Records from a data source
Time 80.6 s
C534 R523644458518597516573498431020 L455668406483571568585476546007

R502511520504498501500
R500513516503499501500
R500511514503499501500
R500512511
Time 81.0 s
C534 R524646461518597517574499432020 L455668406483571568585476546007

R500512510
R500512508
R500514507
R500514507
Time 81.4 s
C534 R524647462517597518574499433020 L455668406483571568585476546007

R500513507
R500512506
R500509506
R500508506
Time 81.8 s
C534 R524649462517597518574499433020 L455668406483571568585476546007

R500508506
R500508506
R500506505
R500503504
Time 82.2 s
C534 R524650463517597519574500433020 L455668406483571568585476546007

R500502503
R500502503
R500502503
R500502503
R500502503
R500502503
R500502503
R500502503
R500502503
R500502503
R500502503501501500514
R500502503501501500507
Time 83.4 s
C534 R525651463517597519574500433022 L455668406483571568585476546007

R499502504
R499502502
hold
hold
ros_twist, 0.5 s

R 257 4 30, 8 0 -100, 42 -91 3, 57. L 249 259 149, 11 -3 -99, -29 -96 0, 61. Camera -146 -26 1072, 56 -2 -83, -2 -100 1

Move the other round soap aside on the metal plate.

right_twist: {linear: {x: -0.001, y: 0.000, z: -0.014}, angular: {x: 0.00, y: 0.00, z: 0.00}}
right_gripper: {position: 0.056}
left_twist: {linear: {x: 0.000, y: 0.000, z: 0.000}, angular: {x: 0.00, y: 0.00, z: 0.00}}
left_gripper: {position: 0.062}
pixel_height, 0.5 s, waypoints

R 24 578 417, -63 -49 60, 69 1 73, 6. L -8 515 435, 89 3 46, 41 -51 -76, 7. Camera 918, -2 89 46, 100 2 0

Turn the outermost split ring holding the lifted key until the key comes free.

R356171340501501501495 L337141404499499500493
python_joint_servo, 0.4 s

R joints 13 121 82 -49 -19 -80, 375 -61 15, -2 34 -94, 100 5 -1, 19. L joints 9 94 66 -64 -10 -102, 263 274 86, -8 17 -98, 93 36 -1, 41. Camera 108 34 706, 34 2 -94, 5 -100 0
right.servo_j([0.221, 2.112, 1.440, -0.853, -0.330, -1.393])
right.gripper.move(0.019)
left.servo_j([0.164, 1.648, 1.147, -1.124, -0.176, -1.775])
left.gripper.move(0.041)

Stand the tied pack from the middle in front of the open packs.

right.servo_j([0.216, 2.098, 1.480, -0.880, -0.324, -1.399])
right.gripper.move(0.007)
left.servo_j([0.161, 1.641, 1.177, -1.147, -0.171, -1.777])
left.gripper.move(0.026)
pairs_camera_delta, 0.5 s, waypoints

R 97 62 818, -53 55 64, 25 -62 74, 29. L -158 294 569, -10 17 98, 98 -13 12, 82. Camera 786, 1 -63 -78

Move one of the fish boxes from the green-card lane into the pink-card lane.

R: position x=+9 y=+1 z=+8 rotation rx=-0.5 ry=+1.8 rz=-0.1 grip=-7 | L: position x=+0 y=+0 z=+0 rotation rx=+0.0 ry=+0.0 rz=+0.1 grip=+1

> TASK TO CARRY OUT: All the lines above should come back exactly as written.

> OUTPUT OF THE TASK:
Time 80.6 s
C534 R523644458518597516573498431020 L455668406483571568585476546007

R502511520504498501500
R500513516503499501500
R500511514503499501500
R500512511
Time 81.0 s
C534 R524646461518597517574499432020 L455668406483571568585476546007

R500512510
R500512508
R500514507
R500514507
Time 81.4 s
C534 R524647462517597518574499433020 L455668406483571568585476546007

R500513507
R500512506
R500509506
R500508506
Time 81.8 s
C534 R524649462517597518574499433020 L455668406483571568585476546007

R500508506
R500508506
R500506505
R500503504
Time 82.2 s
C534 R524650463517597519574500433020 L455668406483571568585476546007

R500502503
R500502503
R500502503
R500502503
R500502503
R500502503
R500502503
R500502503
R500502503
R500502503
R500502503501501500514
R500502503501501500507
Time 83.4 s
C534 R525651463517597519574500433022 L455668406483571568585476546007

R499502504
R499502502
hold
hold
ros_twist, 0.5 s

R 257 4 30, 8 0 -100, 42 -91 3, 57. L 249 259 149, 11 -3 -99, -29 -96 0, 61. Camera -146 -26 1072, 56 -2 -83, -2 -100 1

Move the other round soap aside on the metal plate.

right_twist: {linear: {x: -0.001, y: 0.000, z: -0.014}, angular: {x: 0.00, y: 0.00, z: 0.00}}
right_gripper: {position: 0.056}
left_twist: {linear: {x: 0.000, y: 0.000, z: 0.000}, angular: {x: 0.00, y: 0.00, z: 0.00}}
left_gripper: {position: 0.062}
pixel_height, 0.5 s, waypoints

R 24 578 417, -63 -49 60, 69 1 73, 6. L -8 515 435, 89 3 46, 41 -51 -76, 7. Camera 918, -2 89 46, 100 2 0

Turn the outermost split ring holding the lifted key until the key comes free.

R356171340501501501495 L337141404499499500493
python_joint_servo, 0.4 s

R joints 13 121 82 -49 -19 -80, 375 -61 15, -2 34 -94, 100 5 -1, 19. L joints 9 94 66 -64 -10 -102, 263 274 86, -8 17 -98, 93 36 -1, 41. Camera 108 34 706, 34 2 -94, 5 -100 0
right.servo_j([0.221, 2.112, 1.440, -0.853, -0.330, -1.393])
right.gripper.move(0.019)
left.servo_j([0.164, 1.648, 1.147, -1.124, -0.176, -1.775])
left.gripper.move(0.041)

Stand the tied pack from the middle in front of the open packs.

right.servo_j([0.216, 2.098, 1.480, -0.880, -0.324, -1.399])
right.gripper.move(0.007)
left.servo_j([0.161, 1.641, 1.177, -1.147, -0.171, -1.777])
left.gripper.move(0.026)
pairs_camera_delta, 0.5 s, waypoints

R 97 62 818, -53 55 64, 25 -62 74, 29. L -158 294 569, -10 17 98, 98 -13 12, 82. Camera 786, 1 -63 -78

Move one of the fish boxes from the green-card lane into the pink-card lane.

R: position x=+9 y=+1 z=+8 rotation rx=-0.5 ry=+1.8 rz=-0.1 grip=-7 | L: position x=+0 y=+0 z=+0 rotation rx=+0.0 ry=+0.0 rz=+0.1 grip=+1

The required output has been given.